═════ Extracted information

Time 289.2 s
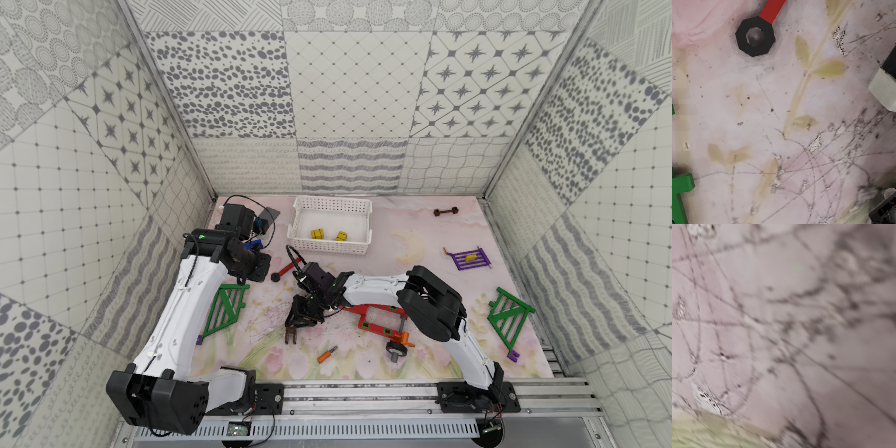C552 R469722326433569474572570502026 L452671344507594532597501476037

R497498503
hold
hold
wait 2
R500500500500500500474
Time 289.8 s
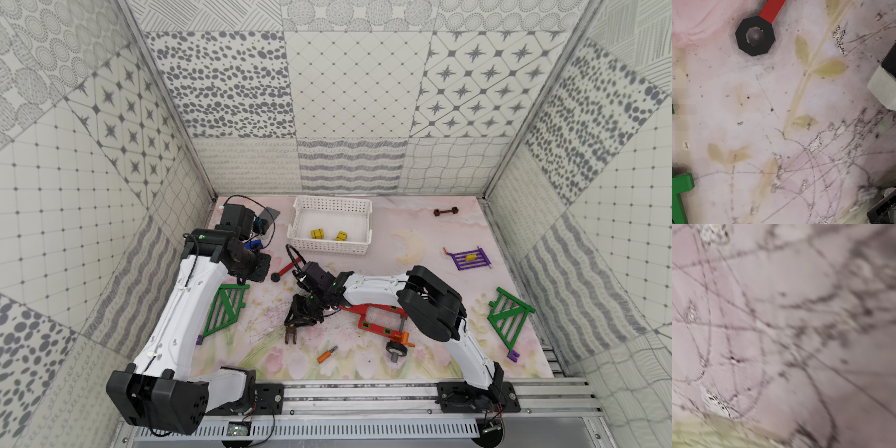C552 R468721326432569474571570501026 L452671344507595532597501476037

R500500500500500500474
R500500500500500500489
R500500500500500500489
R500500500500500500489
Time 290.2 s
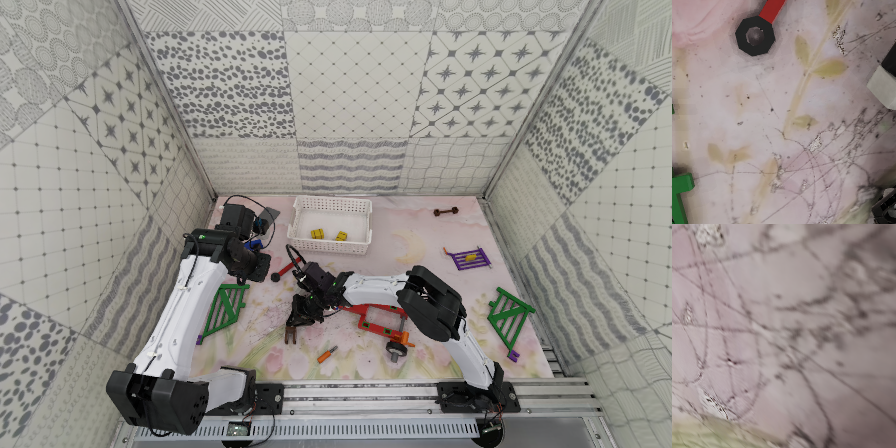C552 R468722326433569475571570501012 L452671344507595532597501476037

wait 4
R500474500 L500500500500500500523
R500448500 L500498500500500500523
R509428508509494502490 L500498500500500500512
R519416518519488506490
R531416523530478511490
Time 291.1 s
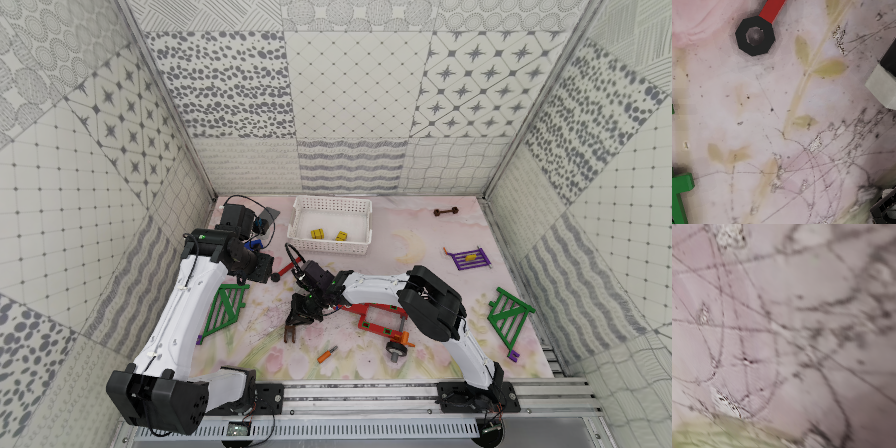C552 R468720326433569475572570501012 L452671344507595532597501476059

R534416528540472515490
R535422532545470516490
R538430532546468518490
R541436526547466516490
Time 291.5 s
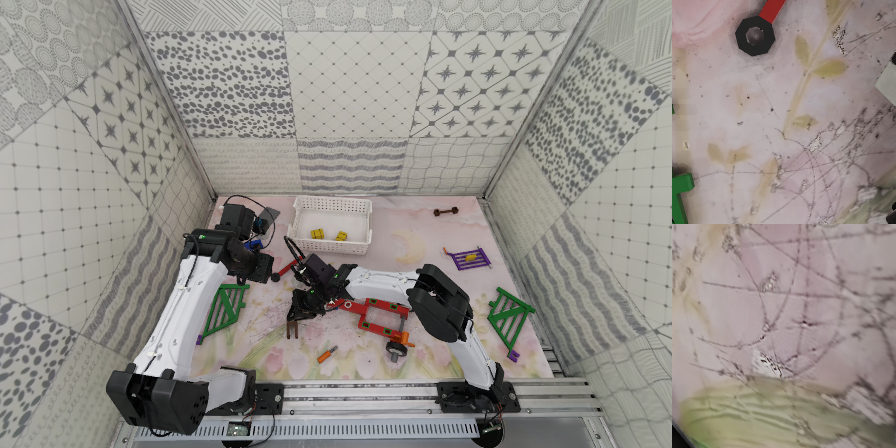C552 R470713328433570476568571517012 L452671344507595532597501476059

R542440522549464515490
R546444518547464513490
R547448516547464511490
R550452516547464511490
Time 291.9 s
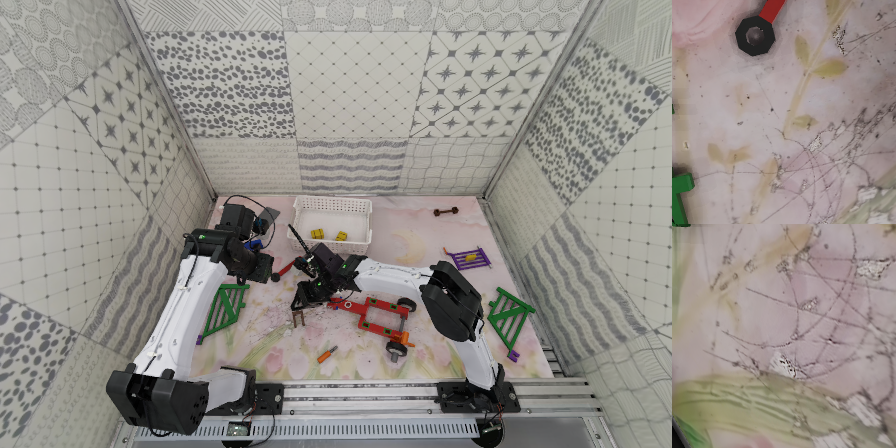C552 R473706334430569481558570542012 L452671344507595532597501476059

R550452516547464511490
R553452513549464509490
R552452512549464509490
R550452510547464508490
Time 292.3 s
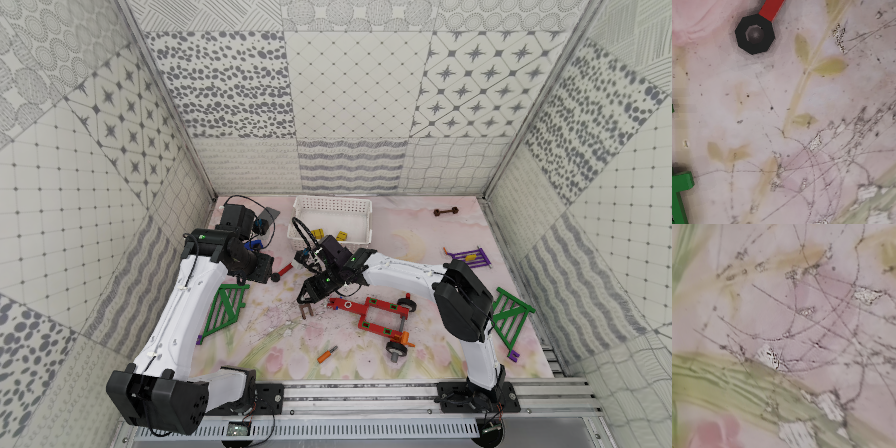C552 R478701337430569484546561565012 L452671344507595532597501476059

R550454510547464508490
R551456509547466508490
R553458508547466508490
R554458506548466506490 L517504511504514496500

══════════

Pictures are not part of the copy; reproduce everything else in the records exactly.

Time 289.2 s
C552 R469722326433569474572570502026 L452671344507594532597501476037

R497498503
hold
hold
wait 2
R500500500500500500474
Time 289.8 s
C552 R468721326432569474571570501026 L452671344507595532597501476037

R500500500500500500474
R500500500500500500489
R500500500500500500489
R500500500500500500489
Time 290.2 s
C552 R468722326433569475571570501012 L452671344507595532597501476037

wait 4
R500474500 L500500500500500500523
R500448500 L500498500500500500523
R509428508509494502490 L500498500500500500512
R519416518519488506490
R531416523530478511490
Time 291.1 s
C552 R468720326433569475572570501012 L452671344507595532597501476059

R534416528540472515490
R535422532545470516490
R538430532546468518490
R541436526547466516490
Time 291.5 s
C552 R470713328433570476568571517012 L452671344507595532597501476059

R542440522549464515490
R546444518547464513490
R547448516547464511490
R550452516547464511490
Time 291.9 s
C552 R473706334430569481558570542012 L452671344507595532597501476059

R550452516547464511490
R553452513549464509490
R552452512549464509490
R550452510547464508490
Time 292.3 s
C552 R478701337430569484546561565012 L452671344507595532597501476059

R550454510547464508490
R551456509547466508490
R553458508547466508490
R554458506548466506490 L517504511504514496500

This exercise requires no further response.